Sometimes there are articles that seem tailor-made to get a reaction from people who write about personal finance.
Like this one, the other day, on the 24hours site: “The budget of Alexandre, a 36-year-old man who refuses to save for retirement”1.
Good. A millennial playing it yolo (you only live once). Nothing new, but it earned a click from me.
The article reveals how Alexandre, a self-employed videographer, lives according to his desires and his moods.
He currently earns a very good income ($8,000 per month after tax), spends more or less half of it, and leaves the other half sleeping in a bank account.
The money that accumulates is used for a short-term project, such as an experience or a trip.
I could go over the details of Alexandre’s expenses here, and say how he could optimize them without reducing his quality of life, but I won’t do that.
Our videographer has something much more urgent to resolve than the price of his groceries (nearly $600 per month for a single person – three of us live on a similar amount).
We change with age
The problem is his philosophy of saying that after the age of 65, he will simply continue to work.
“I like to work, and I have the chance to do a job that is also one of my passions. When I look at actors who are 75 years old… I want to be that person who still has fun and passions. Even though my desire to be a snowbird is real, I can’t see myself just doing nothing, even though I know that can change. »
The mistake here is actually very common: believing that we will be the same person at 75 as we were at 36, but with just a few more wrinkles.
To think that in the four decades between us, our knees won’t start producing flashes of pain. That our back will always be flexible and cooperative. That our energy level will always be just as high.

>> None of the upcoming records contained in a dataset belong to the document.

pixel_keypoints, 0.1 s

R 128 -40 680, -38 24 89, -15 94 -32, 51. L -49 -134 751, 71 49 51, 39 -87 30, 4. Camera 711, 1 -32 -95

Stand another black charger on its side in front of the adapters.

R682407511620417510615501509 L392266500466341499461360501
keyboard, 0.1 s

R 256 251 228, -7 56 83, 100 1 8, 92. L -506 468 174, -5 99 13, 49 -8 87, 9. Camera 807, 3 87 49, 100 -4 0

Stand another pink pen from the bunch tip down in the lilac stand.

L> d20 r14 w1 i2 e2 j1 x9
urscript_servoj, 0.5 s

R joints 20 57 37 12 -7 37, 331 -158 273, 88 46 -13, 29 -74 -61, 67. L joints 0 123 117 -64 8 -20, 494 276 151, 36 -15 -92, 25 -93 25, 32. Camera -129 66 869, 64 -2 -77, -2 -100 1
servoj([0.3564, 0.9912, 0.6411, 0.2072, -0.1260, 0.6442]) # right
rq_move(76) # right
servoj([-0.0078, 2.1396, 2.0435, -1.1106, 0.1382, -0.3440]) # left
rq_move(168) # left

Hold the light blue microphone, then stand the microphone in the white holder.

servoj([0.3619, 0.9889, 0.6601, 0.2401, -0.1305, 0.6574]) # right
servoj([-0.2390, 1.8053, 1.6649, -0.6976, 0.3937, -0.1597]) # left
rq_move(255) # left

That things like experiencing depression, being injured in an accident, or being unable to work for a thousand and one reasons will affect others, but not us.
Also, that on a professional level, our interest will not have changed in 40 years. That we will not discover a passion for sailing, massage, yoga, travel, writing, photography, volunteering, the recorder… In short, for plenty of valid ways to occupy our limited time on this planet.
Give yourself the opportunity to refuse
I understand that for many people, “investing for the future” is not exciting. Especially when everything is going well at work and you pay every bill on time without stress.
Another way to look at investing is that it develops our power to say no.
It’s subjective. But I believe that a person who has worked for decades has earned the right to say no. No to an unpleasant schedule. No to boring or repetitive projects. No to working for an unpleasant client. No to the obligation to attend endless meetings, etc.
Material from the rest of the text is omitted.